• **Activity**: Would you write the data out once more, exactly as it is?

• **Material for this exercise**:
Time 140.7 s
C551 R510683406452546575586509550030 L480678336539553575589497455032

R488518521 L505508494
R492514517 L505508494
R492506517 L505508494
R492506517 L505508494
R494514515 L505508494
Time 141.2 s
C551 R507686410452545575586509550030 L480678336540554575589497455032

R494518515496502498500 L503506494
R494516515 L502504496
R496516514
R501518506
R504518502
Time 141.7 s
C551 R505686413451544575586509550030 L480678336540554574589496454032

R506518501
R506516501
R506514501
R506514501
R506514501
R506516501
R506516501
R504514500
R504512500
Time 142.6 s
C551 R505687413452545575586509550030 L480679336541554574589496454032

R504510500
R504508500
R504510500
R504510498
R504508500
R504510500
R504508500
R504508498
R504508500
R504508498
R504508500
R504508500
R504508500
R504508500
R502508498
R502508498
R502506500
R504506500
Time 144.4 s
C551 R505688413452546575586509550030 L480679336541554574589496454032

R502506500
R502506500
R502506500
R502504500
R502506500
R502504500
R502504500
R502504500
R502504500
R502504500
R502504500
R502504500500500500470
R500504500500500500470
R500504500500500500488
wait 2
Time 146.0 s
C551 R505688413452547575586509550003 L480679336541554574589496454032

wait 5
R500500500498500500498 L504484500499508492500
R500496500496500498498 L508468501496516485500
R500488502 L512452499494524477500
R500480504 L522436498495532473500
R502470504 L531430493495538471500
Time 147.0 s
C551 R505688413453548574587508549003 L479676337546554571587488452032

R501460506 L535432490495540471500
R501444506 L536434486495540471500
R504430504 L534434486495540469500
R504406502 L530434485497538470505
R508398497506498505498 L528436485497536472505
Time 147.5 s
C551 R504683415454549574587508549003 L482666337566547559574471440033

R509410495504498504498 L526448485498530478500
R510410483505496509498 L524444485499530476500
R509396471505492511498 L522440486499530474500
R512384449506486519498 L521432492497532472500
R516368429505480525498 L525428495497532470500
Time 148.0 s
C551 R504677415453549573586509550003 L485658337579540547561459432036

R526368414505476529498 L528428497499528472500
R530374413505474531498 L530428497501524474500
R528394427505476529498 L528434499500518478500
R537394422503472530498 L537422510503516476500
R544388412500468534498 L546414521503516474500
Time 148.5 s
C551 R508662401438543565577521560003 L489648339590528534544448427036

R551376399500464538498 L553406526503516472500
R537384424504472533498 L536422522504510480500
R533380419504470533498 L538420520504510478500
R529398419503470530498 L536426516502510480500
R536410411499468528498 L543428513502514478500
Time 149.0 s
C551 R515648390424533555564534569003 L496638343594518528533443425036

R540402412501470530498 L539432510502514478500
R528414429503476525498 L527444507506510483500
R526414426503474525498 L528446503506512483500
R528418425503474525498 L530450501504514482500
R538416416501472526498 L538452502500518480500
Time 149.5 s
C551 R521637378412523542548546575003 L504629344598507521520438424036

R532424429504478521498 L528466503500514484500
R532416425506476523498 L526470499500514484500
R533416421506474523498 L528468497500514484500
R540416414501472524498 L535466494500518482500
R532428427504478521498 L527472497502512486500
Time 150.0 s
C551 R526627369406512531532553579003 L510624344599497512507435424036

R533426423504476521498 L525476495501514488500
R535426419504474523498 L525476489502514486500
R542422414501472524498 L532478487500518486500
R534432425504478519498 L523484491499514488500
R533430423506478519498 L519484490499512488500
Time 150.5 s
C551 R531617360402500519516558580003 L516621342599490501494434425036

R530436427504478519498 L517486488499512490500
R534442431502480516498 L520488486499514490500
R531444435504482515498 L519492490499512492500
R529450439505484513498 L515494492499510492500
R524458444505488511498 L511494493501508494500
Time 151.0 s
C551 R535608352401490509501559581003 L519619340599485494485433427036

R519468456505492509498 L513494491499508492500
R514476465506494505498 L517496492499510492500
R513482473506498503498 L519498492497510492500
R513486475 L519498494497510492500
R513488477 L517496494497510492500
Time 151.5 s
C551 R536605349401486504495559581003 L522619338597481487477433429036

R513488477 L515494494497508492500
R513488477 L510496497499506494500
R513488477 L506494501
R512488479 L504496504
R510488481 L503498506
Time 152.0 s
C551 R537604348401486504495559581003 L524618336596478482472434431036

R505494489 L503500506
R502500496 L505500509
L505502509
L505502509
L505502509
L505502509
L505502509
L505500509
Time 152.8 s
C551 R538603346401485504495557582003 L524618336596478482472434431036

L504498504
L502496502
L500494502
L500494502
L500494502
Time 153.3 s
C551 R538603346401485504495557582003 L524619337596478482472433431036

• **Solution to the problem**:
Time 140.7 s
C551 R510683406452546575586509550030 L480678336539553575589497455032

R488518521 L505508494
R492514517 L505508494
R492506517 L505508494
R492506517 L505508494
R494514515 L505508494
Time 141.2 s
C551 R507686410452545575586509550030 L480678336540554575589497455032

R494518515496502498500 L503506494
R494516515 L502504496
R496516514
R501518506
R504518502
Time 141.7 s
C551 R505686413451544575586509550030 L480678336540554574589496454032

R506518501
R506516501
R506514501
R506514501
R506514501
R506516501
R506516501
R504514500
R504512500
Time 142.6 s
C551 R505687413452545575586509550030 L480679336541554574589496454032

R504510500
R504508500
R504510500
R504510498
R504508500
R504510500
R504508500
R504508498
R504508500
R504508498
R504508500
R504508500
R504508500
R504508500
R502508498
R502508498
R502506500
R504506500
Time 144.4 s
C551 R505688413452546575586509550030 L480679336541554574589496454032

R502506500
R502506500
R502506500
R502504500
R502506500
R502504500
R502504500
R502504500
R502504500
R502504500
R502504500
R502504500500500500470
R500504500500500500470
R500504500500500500488
wait 2
Time 146.0 s
C551 R505688413452547575586509550003 L480679336541554574589496454032

wait 5
R500500500498500500498 L504484500499508492500
R500496500496500498498 L508468501496516485500
R500488502 L512452499494524477500
R500480504 L522436498495532473500
R502470504 L531430493495538471500
Time 147.0 s
C551 R505688413453548574587508549003 L479676337546554571587488452032

R501460506 L535432490495540471500
R501444506 L536434486495540471500
R504430504 L534434486495540469500
R504406502 L530434485497538470505
R508398497506498505498 L528436485497536472505
Time 147.5 s
C551 R504683415454549574587508549003 L482666337566547559574471440033

R509410495504498504498 L526448485498530478500
R510410483505496509498 L524444485499530476500
R509396471505492511498 L522440486499530474500
R512384449506486519498 L521432492497532472500
R516368429505480525498 L525428495497532470500
Time 148.0 s
C551 R504677415453549573586509550003 L485658337579540547561459432036

R526368414505476529498 L528428497499528472500
R530374413505474531498 L530428497501524474500
R528394427505476529498 L528434499500518478500
R537394422503472530498 L537422510503516476500
R544388412500468534498 L546414521503516474500
Time 148.5 s
C551 R508662401438543565577521560003 L489648339590528534544448427036

R551376399500464538498 L553406526503516472500
R537384424504472533498 L536422522504510480500
R533380419504470533498 L538420520504510478500
R529398419503470530498 L536426516502510480500
R536410411499468528498 L543428513502514478500
Time 149.0 s
C551 R515648390424533555564534569003 L496638343594518528533443425036

R540402412501470530498 L539432510502514478500
R528414429503476525498 L527444507506510483500
R526414426503474525498 L528446503506512483500
R528418425503474525498 L530450501504514482500
R538416416501472526498 L538452502500518480500
Time 149.5 s
C551 R521637378412523542548546575003 L504629344598507521520438424036

R532424429504478521498 L528466503500514484500
R532416425506476523498 L526470499500514484500
R533416421506474523498 L528468497500514484500
R540416414501472524498 L535466494500518482500
R532428427504478521498 L527472497502512486500
Time 150.0 s
C551 R526627369406512531532553579003 L510624344599497512507435424036

R533426423504476521498 L525476495501514488500
R535426419504474523498 L525476489502514486500
R542422414501472524498 L532478487500518486500
R534432425504478519498 L523484491499514488500
R533430423506478519498 L519484490499512488500
Time 150.5 s
C551 R531617360402500519516558580003 L516621342599490501494434425036

R530436427504478519498 L517486488499512490500
R534442431502480516498 L520488486499514490500
R531444435504482515498 L519492490499512492500
R529450439505484513498 L515494492499510492500
R524458444505488511498 L511494493501508494500
Time 151.0 s
C551 R535608352401490509501559581003 L519619340599485494485433427036

R519468456505492509498 L513494491499508492500
R514476465506494505498 L517496492499510492500
R513482473506498503498 L519498492497510492500
R513486475 L519498494497510492500
R513488477 L517496494497510492500
Time 151.5 s
C551 R536605349401486504495559581003 L522619338597481487477433429036

R513488477 L515494494497508492500
R513488477 L510496497499506494500
R513488477 L506494501
R512488479 L504496504
R510488481 L503498506
Time 152.0 s
C551 R537604348401486504495559581003 L524618336596478482472434431036

R505494489 L503500506
R502500496 L505500509
L505502509
L505502509
L505502509
L505502509
L505502509
L505500509
Time 152.8 s
C551 R538603346401485504495557582003 L524618336596478482472434431036

L504498504
L502496502
L500494502
L500494502
L500494502
Time 153.3 s
C551 R538603346401485504495557582003 L524619337596478482472433431036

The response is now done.